Talvez haja para nós dificuldades e obstáculos para lucrarmos indulgências, porém
Deus sempre as aceita pelas almas do purgatório.
O Santo Rosário, a Via Sacra,
que riqueza de indulgências para os mortos nos oferecem estas duas práticas
piedosas! Recitemos jaculatórias indulgenciadas. É tão fácil repeti-las em
toda parte e a toda hora! Duplo proveito: nossa união com Deus e alívio das
pobres almas. Vamos, pois, cheios de generosidade aproveitar o tesouro das
indulgências em favor do purgatório!
Exemplo
O que vale um Requiem
Autores antigos como Dorlandus,
na Crônica Cartusiana, e Teófilo Regnaud, em Heter Spirituale — Pars II, Sect.
II — narram este fato que por aí às vezes tem sofrido variantes acrescentadas
pelo povo:
Um rico senhor, de uma fortuna
bem considerável, deixou uma herança para o filho, único herdeiro. Este, muito
piedoso, lembrou-se logo da alma do pai e quis sufragá-la generosamente. Logo
após o enterro do pai, vai a um mosteiro e oferece uma grande soma ao Prior,
rogando muitas orações pelo morto querido. No mesmo instante, os monges se
reuniram e o Prior lhes disse: “Meus irmãos, acaba do falecer e foi hoje
sepultado um grande benfeitor deste convento. Oremos por sua alma”.
Imediatamente os monges entoaram um “Requiescat in pace”. E o Superior
responde: Amen. Logo depois se retiram todos do coro.
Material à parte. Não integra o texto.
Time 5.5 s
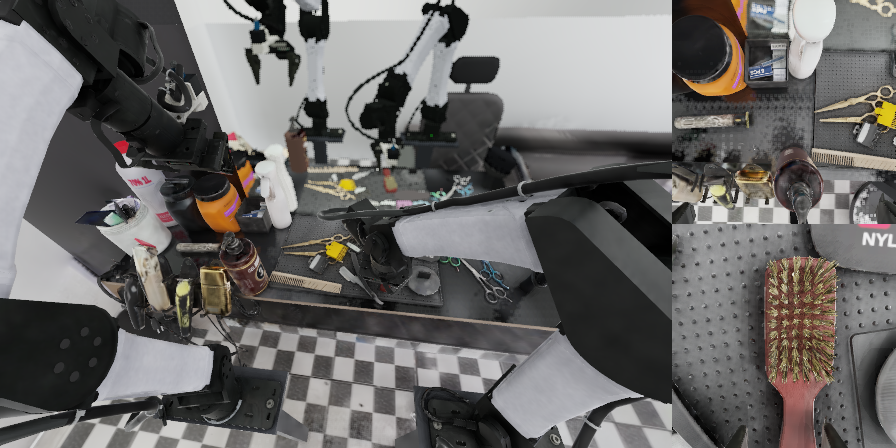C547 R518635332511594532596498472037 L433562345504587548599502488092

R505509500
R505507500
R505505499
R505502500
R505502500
O moço, filho do benfeitor,
admirou-se de tão pouca oração, após ter oferecido tão grande soma. “Tão pouco,
diz ele ao Prior, por tão generosa oferta?” O Prior, inspirado por Deus, quis
dar uma lição ao jovem e mostrar-lhe o valor da oração. Mandou que os
religiosos escrevessem todos num papel estas palavras que rezaram: Requiescat
in pace! E depois lho trouxessem. Mandou chamar ao jovem e pôs os papeis num
prato de balança, e noutro prato a soma de dinheiro em moedas pesadas,
oferecidas pelo benfeitor. Ó prodígio! No mesmo instante o prato da balança
pendeu para o lado do papel, com admiração geral. Diante disto, reconheceram
todos o quanto vale um Requiescat in pace pelos defuntos. O moço se retirou
contente e convencido de que não se podem comparar os bens materiais com os
espirituais.
A Bem-aventurada Maria de Quito
foi arrebatada em êxtase e viu uma mesa cheia de pedrarias e jóias e moedas de
ouro. Uma voz lhe dizia: Estas são as riquezas oferecidas a todos. Cada um pode
delas se servir como queira. Era uma figura das riquezas espirituais das
indulgências que todos podemos juntar e aproveitá-las para nossa alma e
principalmente em favor das pobres almas do purgatório.